Author: mdoering@gbif.org
Created: 2012-07-31 11:42:17.393
Updated: 2012-07-31 11:42:17.393
        
Apparently portal_rollover is the current live portal db which should be in sync with the current checklistbank. "portal" is the previous one and *might* contain dead ids.

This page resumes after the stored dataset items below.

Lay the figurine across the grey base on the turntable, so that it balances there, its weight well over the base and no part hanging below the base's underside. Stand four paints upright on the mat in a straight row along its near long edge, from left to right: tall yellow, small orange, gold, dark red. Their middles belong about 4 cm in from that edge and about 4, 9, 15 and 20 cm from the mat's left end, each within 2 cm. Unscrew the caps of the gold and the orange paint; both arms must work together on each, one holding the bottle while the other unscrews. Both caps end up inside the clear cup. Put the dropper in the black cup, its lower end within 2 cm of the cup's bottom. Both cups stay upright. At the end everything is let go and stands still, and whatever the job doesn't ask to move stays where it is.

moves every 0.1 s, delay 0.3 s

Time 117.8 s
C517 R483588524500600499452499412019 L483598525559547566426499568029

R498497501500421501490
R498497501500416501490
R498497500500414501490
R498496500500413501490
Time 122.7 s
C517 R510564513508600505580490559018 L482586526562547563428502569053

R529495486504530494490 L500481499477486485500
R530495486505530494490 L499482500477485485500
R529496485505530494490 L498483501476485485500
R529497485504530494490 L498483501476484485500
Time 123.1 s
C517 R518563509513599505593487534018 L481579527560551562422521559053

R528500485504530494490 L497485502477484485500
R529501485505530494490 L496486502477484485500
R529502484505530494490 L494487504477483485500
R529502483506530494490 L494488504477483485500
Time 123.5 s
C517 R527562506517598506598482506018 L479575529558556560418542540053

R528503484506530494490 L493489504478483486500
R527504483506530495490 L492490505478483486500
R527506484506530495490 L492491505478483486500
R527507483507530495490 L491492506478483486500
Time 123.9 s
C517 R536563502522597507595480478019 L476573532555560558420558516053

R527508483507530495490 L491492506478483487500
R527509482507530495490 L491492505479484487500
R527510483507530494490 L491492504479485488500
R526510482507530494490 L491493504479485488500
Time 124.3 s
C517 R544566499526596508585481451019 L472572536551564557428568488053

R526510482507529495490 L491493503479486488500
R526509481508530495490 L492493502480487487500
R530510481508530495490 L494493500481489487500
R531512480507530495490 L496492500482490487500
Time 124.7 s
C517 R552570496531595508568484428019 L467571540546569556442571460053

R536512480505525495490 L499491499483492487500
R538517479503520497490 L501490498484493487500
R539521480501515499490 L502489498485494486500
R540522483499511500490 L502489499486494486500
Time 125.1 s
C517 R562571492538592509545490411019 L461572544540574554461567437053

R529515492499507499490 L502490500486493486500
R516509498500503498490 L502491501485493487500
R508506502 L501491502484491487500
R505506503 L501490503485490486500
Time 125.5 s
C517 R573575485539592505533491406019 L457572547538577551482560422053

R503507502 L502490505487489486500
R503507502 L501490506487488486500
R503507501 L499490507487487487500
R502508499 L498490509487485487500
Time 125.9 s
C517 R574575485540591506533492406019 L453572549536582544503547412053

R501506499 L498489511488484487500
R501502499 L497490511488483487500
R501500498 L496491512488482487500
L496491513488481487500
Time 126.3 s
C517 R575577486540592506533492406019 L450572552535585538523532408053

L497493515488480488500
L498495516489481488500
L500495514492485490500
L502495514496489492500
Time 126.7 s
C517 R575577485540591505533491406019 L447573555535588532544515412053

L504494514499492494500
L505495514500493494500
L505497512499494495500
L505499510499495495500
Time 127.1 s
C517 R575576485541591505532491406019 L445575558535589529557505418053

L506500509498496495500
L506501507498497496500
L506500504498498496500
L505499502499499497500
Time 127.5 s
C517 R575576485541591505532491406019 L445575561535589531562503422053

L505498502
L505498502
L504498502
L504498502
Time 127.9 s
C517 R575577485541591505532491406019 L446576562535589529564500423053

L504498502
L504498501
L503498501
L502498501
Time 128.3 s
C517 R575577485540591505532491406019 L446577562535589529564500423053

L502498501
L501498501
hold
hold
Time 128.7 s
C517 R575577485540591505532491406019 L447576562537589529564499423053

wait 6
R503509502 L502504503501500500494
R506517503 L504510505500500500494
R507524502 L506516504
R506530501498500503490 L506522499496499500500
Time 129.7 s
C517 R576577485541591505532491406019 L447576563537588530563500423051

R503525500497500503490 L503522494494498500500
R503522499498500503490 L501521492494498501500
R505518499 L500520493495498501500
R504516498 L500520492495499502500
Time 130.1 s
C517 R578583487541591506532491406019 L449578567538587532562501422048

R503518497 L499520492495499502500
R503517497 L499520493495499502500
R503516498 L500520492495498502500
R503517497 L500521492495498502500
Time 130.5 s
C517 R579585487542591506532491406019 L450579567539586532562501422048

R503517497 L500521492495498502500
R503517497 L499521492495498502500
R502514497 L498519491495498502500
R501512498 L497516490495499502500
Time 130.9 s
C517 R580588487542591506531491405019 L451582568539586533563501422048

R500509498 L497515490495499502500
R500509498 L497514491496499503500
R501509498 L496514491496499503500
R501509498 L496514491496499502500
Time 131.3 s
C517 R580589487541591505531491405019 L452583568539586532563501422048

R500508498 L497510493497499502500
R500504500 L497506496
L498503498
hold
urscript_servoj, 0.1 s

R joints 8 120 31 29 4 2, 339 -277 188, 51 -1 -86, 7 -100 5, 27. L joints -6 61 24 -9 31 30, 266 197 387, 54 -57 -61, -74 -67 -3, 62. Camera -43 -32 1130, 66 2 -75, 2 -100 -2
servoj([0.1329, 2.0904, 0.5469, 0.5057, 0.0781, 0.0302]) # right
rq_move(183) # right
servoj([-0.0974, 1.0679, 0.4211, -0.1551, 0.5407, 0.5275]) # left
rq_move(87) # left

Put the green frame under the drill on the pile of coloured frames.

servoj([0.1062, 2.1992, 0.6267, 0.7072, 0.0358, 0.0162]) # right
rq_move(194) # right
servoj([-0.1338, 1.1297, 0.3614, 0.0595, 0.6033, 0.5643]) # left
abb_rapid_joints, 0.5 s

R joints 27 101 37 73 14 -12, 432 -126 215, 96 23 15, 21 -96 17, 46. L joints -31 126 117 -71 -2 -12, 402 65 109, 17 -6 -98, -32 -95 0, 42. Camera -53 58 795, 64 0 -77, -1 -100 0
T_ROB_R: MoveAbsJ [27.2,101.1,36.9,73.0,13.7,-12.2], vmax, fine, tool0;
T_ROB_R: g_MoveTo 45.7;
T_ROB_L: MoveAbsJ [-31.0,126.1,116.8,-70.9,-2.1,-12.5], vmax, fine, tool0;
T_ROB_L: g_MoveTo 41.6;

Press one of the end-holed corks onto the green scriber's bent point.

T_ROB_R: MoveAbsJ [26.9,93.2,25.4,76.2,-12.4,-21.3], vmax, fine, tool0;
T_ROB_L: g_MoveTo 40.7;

At least the first of the dead ids above are artificially created autonyms for infraspecific synonyms or undetermined species causing interpreteation trouble. These shouldn't have existed and the latest nub algorithm correctly doesnt create those anymore. For example:

db: portal
taxon_id / occ_id
5860113 / 331972069   INTERPRETED: Rhipicephalus evertsi evertsi  RAW:Rhipicephalus evertsi evertsi
5854394 / 459876216   INTERPRETED: Spionida [species] RAW:Spionida sp.
6103443 / 40571737    INTERPRETED: Squamata [species] RAW:Squamata indet.


db: portal_rollover
The taxon ids dont exist anymore as you say, query for the above occurrence ids gives this which looks much cleaner as it binds the indeterminded occurrences to the higher taxon and doesnt create a non existing species record:
taxon_id / occ_id
4900917 / 331972069   INTERPRETED: Rhipicephalus evertsi  RAW:Rhipicephalus evertsi evertsi
474     / 459876216   INTERPRETED: Spionida [order] RAW:Spionida sp.
715     / 40571737    INTERPRETED: Squamata [order] RAW:Squamata indet.


Author: bko@gbif.org
Comment: I see. Perhaps I should try to construct the parent_child file according to portal_rollover.
Created: 2012-07-31 11:48:35.052
Updated: 2012-07-31 11:48:35.052


Author: mdoering@gbif.org
Comment: For now yes. We switch between those 2 dbs every time we do a rollover, so your script also needs to follow those switches I am afraid if it wants to be correct.
Created: 2012-07-31 11:53:39.367
Updated: 2012-07-31 11:53:39.367


Author: bko@gbif.org
Comment: Is there any setting stored somewhere that can be accessed by the script, so the script would know whether to use 'portal' or 'portal_rollover'?
Created: 2012-07-31 11:58:12.488
Updated: 2012-07-31 11:58:12.488


Author: mdoering@gbif.org
Comment: I think there is a note sticked to the wall next to Andreas, but thats it :)
Created: 2012-07-31 12:04:05.752
Updated: 2012-07-31 12:04:05.752


Author: bko@gbif.org
Created: 2012-07-31 12:08:19.454
Updated: 2012-07-31 12:08:19.454
        
okay... so to automate that I'll probably need a webcam...
I'll figure out. ;)


Author: trobertson@gbif.org
Created: 2012-07-31 12:10:57.208
Updated: 2012-07-31 12:10:57.208
        
It depends what you are trying to do Burke.
If you are looking for the transient databases, used during rollover, then mogo:portal represents the last index, mogo:rollover_portal represents the new one.  Rancor:portal and Krayt:portal will represent the live web app and harvesting databases but they swap on each rollover.


Author: bko@gbif.org
Created: 2012-07-31 13:26:16.297
Updated: 2012-07-31 13:26:16.297
        
I think for now it's good to know, thanks Tim! I can imagine the script will need to access the latest index only when it's required that the exported nub_concept_id are persistent and the exportation will be used for synchronisation purposes, or for example, to link to live data portal species pages. The first part is quite challenging. And there are other parts to be considered in the workflow.

So from my end, at this  I'll just test if the script works okay with both portal and portal_rollover.